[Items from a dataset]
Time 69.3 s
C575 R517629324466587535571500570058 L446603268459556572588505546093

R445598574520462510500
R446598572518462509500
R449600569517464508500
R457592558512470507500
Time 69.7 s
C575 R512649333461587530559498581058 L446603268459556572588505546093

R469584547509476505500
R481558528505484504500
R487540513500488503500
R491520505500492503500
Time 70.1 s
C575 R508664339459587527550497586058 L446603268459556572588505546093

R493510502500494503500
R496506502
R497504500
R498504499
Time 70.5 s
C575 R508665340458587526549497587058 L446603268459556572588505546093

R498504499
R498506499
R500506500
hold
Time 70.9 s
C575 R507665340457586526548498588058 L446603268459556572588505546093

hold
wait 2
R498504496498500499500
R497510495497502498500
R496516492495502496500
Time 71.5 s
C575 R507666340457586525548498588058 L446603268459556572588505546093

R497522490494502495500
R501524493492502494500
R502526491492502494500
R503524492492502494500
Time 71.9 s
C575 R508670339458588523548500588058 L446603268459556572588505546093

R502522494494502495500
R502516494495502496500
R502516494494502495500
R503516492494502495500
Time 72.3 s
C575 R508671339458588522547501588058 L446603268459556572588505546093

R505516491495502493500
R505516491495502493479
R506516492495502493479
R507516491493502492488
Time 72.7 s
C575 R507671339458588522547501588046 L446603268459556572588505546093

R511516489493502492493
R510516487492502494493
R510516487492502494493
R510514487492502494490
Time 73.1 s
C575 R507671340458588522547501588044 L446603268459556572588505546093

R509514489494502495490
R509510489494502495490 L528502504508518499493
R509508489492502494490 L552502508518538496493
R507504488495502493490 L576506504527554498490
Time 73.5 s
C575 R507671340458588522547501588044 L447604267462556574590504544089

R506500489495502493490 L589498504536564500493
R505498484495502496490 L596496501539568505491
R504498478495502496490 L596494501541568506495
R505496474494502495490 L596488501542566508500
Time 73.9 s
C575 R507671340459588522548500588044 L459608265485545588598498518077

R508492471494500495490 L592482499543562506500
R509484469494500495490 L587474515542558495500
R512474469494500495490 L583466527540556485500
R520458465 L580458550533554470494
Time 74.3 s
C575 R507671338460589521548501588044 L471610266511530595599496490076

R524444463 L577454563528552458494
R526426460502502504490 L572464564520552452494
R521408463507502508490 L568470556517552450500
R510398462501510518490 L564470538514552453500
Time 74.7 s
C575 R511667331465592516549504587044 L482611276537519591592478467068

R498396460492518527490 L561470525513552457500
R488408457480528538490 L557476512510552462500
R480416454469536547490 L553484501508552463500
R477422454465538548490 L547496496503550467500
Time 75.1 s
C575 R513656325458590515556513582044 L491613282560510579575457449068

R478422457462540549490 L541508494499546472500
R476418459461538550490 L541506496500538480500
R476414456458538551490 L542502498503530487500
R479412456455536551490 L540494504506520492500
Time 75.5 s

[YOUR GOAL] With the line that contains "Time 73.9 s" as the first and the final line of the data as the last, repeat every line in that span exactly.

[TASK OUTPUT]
Time 73.9 s
C575 R507671340459588522548500588044 L459608265485545588598498518077

R508492471494500495490 L592482499543562506500
R509484469494500495490 L587474515542558495500
R512474469494500495490 L583466527540556485500
R520458465 L580458550533554470494
Time 74.3 s
C575 R507671338460589521548501588044 L471610266511530595599496490076

R524444463 L577454563528552458494
R526426460502502504490 L572464564520552452494
R521408463507502508490 L568470556517552450500
R510398462501510518490 L564470538514552453500
Time 74.7 s
C575 R511667331465592516549504587044 L482611276537519591592478467068

R498396460492518527490 L561470525513552457500
R488408457480528538490 L557476512510552462500
R480416454469536547490 L553484501508552463500
R477422454465538548490 L547496496503550467500
Time 75.1 s
C575 R513656325458590515556513582044 L491613282560510579575457449068

R478422457462540549490 L541508494499546472500
R476418459461538550490 L541506496500538480500
R476414456458538551490 L542502498503530487500
R479412456455536551490 L540494504506520492500
Time 75.5 s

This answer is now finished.